Dans un autre cas de figue, je suis amenée à recevoir une personne (ou des enfants) qui est sortie d'une secte.
Si elle vient me consulter, c'est qu'elle va mal ou qu'une série de symptômes inquiète l'entourage : anorexie, apraxie, retrait sur soi... sont les plus fréquents. Si les symptômes mettent en danger la survie de la personne, c'est l'hospitalisation en psychiatrie qui est indiquée.

Est-ce un lieu adapté ?
Dans la majorité des cas, la personne concernée et son entourage vivent assez mal ce genre d'hospitalisation et signent rapidement une décharge.
En ambulatoire, même si nous aménageons le temps et le rythme des séances, un grand nombre de difficultés est rencontré :
- le manque du "groupe", ou plutôt la constante présence autour de soi ;
- le vide dans lequel la personne se trouve, privée de rituels, d'odeurs, de musiques, d'ambiances,...
- le passage psychique d'un état de non-penser à un état de penser ;
- le réaménagement des affects et des émotions ;
- la relation intersubjective compliquée à rétablir.

L'accompagnement de l'entourage du sortant de secte m'apparaît nécessaire et incontournable. Il conditionne le succès de la psychothérapie individuelle, mais il faut du temps pour écouter, informer, accompagner.

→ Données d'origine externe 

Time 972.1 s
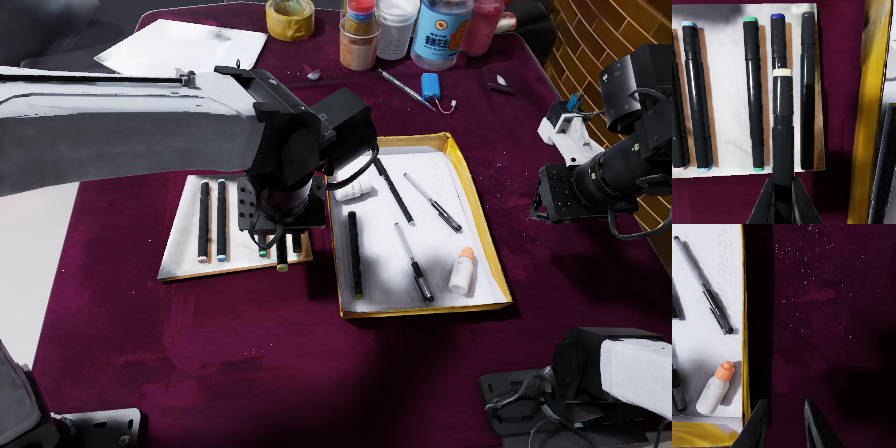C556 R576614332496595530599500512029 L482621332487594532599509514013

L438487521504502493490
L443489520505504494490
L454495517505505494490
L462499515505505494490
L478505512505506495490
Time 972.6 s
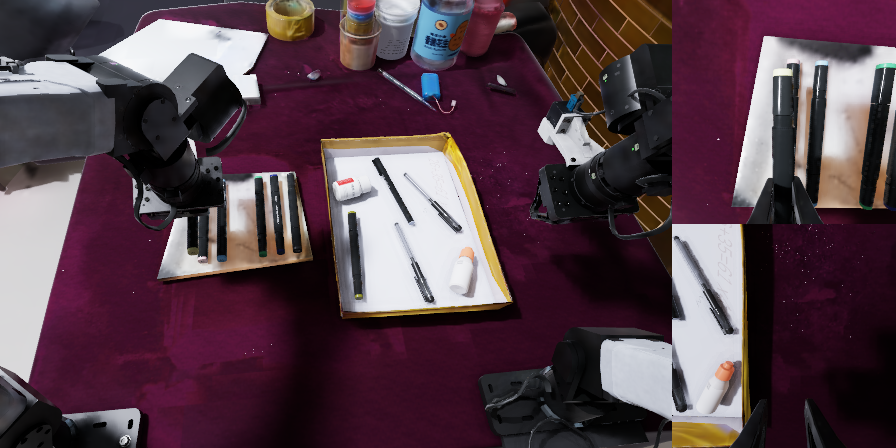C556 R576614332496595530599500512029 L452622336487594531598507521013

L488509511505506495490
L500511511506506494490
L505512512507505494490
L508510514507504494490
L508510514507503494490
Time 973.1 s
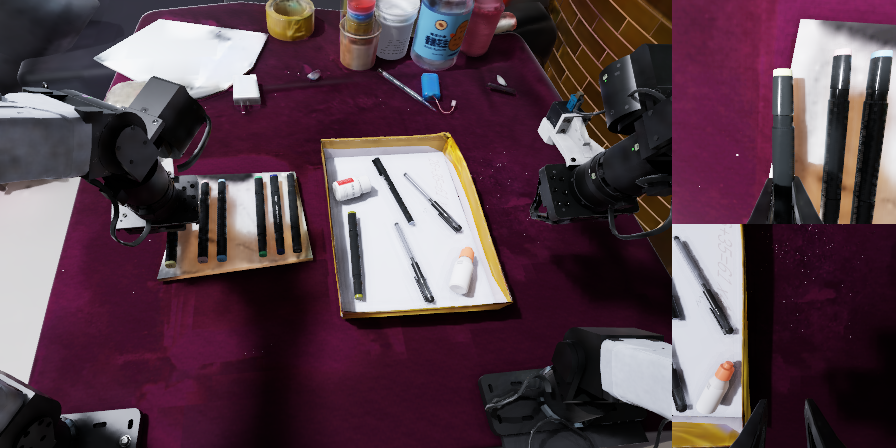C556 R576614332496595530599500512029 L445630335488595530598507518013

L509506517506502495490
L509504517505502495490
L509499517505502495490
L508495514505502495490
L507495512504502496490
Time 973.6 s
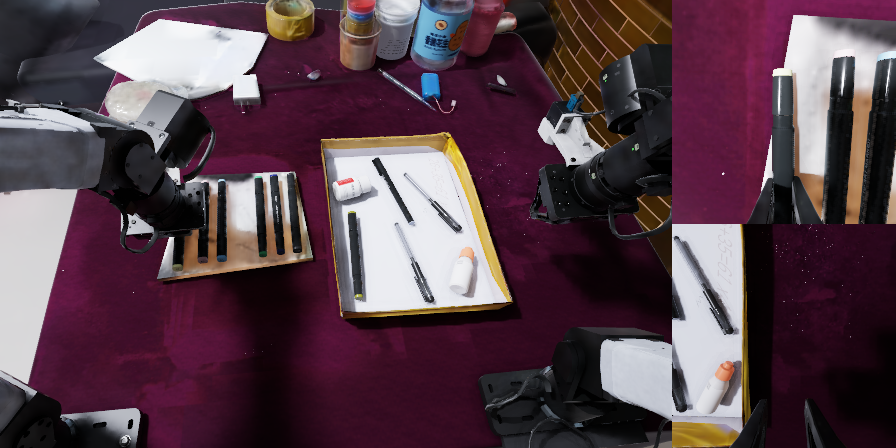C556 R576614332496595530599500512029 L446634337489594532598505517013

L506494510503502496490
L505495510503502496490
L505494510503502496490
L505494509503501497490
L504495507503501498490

La psychothérapie individuelle est efficiente aux conditions énoncées. Je n'insiste pas sur cet aspect, car je l'ai déjà traité lors d'autres interventions ; j'en rappelle les grandes lignes, à savoir :
- déprogrammer la personne, mettre en interrogation ce qui lui a été donné pour vrai et certitude ou comme explication causale des comportements humains. Le psychothérapeute doit bien connaître le discours de la secte concernée.
- faire expérimenter au sujet son libre arbitre et lui retrouver sa liberté psychique ;
- lui permettre de redécouvrir son moi, l'estime de soi, la confiance en soi.
Le travail psychothérapique s'ordonne autour de la relation transférentielle
: la personne qui a vécu dans une secte a deux modes pour établir la relation transférentielle avec son psy. :
- en évitant la relation vécue comme dangereuse ;
- ou en s'offrant à nouveau au représentant d'un autre savoir qu'est imaginé: le psy.
Il serait intéressant d'explorer ce qu font les canadiens et les suisses qui ont des stratégies de psychothérapie de groupe et un temps en communauté.